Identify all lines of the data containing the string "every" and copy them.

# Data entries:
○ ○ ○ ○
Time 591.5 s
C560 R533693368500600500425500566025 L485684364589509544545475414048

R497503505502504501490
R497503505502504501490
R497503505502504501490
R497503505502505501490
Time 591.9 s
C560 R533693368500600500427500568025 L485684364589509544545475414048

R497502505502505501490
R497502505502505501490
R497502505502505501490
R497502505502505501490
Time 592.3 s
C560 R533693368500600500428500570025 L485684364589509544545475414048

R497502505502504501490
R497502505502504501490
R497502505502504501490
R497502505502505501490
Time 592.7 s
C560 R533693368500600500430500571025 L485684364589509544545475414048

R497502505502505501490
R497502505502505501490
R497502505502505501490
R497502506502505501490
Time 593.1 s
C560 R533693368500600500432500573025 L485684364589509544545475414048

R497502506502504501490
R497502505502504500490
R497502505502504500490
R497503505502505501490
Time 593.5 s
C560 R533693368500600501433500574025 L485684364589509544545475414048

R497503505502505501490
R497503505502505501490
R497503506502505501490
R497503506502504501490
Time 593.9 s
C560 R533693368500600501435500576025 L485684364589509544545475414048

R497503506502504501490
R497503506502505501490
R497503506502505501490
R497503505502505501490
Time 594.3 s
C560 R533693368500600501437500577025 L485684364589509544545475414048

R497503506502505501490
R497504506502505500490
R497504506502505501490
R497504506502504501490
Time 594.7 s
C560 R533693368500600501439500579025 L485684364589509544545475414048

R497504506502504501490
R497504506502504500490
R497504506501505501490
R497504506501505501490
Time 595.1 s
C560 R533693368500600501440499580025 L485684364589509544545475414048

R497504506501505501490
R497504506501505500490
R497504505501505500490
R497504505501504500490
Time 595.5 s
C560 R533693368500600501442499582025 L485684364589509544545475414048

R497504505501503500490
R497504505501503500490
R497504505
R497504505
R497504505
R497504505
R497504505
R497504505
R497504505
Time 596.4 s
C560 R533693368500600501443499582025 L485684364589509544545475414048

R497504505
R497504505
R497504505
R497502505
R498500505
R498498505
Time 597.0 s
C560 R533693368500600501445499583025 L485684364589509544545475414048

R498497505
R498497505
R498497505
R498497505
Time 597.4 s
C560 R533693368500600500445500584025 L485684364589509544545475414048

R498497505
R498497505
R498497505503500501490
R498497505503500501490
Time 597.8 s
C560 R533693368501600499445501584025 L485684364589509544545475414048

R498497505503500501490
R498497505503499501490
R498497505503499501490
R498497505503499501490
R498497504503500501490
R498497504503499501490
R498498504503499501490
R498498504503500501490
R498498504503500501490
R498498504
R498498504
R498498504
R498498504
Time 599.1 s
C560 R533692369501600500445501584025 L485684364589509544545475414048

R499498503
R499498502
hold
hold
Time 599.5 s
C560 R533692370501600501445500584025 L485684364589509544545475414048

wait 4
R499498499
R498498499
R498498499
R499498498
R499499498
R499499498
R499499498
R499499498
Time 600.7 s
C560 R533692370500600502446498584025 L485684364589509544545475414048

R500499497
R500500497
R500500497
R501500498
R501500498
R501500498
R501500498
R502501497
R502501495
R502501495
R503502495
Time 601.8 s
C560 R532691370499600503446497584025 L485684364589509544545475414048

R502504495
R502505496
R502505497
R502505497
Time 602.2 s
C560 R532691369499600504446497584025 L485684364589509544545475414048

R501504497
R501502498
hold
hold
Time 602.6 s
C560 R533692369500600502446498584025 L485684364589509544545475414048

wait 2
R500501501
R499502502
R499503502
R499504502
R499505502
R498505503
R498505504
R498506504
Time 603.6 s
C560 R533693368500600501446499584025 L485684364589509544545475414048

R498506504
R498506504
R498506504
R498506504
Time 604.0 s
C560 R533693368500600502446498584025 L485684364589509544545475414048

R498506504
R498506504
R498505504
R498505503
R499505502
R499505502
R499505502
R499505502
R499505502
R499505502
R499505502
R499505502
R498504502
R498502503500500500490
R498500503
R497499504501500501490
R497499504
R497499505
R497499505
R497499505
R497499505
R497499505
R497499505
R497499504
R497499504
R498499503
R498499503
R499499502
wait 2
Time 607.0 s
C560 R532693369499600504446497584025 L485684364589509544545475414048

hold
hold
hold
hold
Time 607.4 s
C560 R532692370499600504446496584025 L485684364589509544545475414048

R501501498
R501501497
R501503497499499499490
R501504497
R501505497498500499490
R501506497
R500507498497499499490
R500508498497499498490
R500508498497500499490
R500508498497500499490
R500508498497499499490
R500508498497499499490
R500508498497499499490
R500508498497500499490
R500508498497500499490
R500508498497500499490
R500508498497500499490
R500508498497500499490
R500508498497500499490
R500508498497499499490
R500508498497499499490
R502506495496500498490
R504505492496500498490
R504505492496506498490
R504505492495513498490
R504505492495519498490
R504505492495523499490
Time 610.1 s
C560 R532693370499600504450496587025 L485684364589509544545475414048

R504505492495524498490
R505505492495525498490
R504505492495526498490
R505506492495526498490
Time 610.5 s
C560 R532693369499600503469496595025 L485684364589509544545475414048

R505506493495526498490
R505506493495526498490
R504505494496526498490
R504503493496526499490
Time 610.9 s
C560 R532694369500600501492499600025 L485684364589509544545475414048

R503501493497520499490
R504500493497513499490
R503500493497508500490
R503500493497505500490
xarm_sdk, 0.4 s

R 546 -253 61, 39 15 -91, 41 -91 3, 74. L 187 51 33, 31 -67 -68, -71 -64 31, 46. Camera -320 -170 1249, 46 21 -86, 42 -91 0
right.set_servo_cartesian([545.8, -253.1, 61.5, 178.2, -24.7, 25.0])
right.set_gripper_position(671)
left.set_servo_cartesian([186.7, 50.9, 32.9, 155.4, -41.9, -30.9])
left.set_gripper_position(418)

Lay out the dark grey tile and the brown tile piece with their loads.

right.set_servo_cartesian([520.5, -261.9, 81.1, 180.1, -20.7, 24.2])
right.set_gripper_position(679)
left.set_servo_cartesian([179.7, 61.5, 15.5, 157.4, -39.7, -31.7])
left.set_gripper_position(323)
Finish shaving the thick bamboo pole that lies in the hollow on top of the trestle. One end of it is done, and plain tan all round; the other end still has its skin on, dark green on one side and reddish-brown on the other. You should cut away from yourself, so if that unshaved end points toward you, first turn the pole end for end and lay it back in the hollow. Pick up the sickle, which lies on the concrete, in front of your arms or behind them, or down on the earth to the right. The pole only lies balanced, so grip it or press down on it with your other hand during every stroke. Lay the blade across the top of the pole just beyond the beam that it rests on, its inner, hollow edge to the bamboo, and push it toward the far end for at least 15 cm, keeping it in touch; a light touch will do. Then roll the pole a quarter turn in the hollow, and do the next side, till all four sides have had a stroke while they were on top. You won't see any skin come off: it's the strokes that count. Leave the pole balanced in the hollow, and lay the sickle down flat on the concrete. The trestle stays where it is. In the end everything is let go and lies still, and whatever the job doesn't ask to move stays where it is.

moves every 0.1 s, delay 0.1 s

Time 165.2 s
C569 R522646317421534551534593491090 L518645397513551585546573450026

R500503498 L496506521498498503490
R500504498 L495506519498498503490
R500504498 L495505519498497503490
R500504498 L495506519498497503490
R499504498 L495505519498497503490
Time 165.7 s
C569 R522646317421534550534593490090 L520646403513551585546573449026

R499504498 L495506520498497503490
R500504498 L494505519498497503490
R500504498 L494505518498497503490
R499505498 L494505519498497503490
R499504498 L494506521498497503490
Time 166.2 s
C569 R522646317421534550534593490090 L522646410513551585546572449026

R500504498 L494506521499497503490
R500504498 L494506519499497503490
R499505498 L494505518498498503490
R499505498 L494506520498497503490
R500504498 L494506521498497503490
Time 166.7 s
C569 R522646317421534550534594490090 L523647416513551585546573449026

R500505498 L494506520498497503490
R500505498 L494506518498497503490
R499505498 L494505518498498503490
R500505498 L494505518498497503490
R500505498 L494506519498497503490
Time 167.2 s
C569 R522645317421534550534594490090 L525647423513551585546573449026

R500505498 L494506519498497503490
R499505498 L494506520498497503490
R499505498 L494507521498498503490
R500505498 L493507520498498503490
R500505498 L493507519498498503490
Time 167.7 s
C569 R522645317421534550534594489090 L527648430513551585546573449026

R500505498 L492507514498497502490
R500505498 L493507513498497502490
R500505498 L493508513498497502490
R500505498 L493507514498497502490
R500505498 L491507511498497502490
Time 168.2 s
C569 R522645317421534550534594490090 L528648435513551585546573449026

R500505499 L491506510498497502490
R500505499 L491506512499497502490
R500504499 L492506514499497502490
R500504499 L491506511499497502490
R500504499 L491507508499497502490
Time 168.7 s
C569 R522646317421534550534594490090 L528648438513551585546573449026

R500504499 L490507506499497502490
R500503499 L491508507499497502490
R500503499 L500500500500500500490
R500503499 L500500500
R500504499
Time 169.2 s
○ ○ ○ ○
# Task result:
Finish shaving the thick bamboo pole that lies in the hollow on top of the trestle. One end of it is done, and plain tan all round; the other end still has its skin on, dark green on one side and reddish-brown on the other. You should cut away from yourself, so if that unshaved end points toward you, first turn the pole end for end and lay it back in the hollow. Pick up the sickle, which lies on the concrete, in front of your arms or behind them, or down on the earth to the right. The pole only lies balanced, so grip it or press down on it with your other hand during every stroke. Lay the blade across the top of the pole just beyond the beam that it rests on, its inner, hollow edge to the bamboo, and push it toward the far end for at least 15 cm, keeping it in touch; a light touch will do. Then roll the pole a quarter turn in the hollow, and do the next side, till all four sides have had a stroke while they were on top. You won't see any skin come off: it's the strokes that count. Leave the pole balanced in the hollow, and lay the sickle down flat on the concrete. The trestle stays where it is. In the end everything is let go and lies still, and whatever the job doesn't ask to move stays where it is.
moves every 0.1 s, delay 0.1 s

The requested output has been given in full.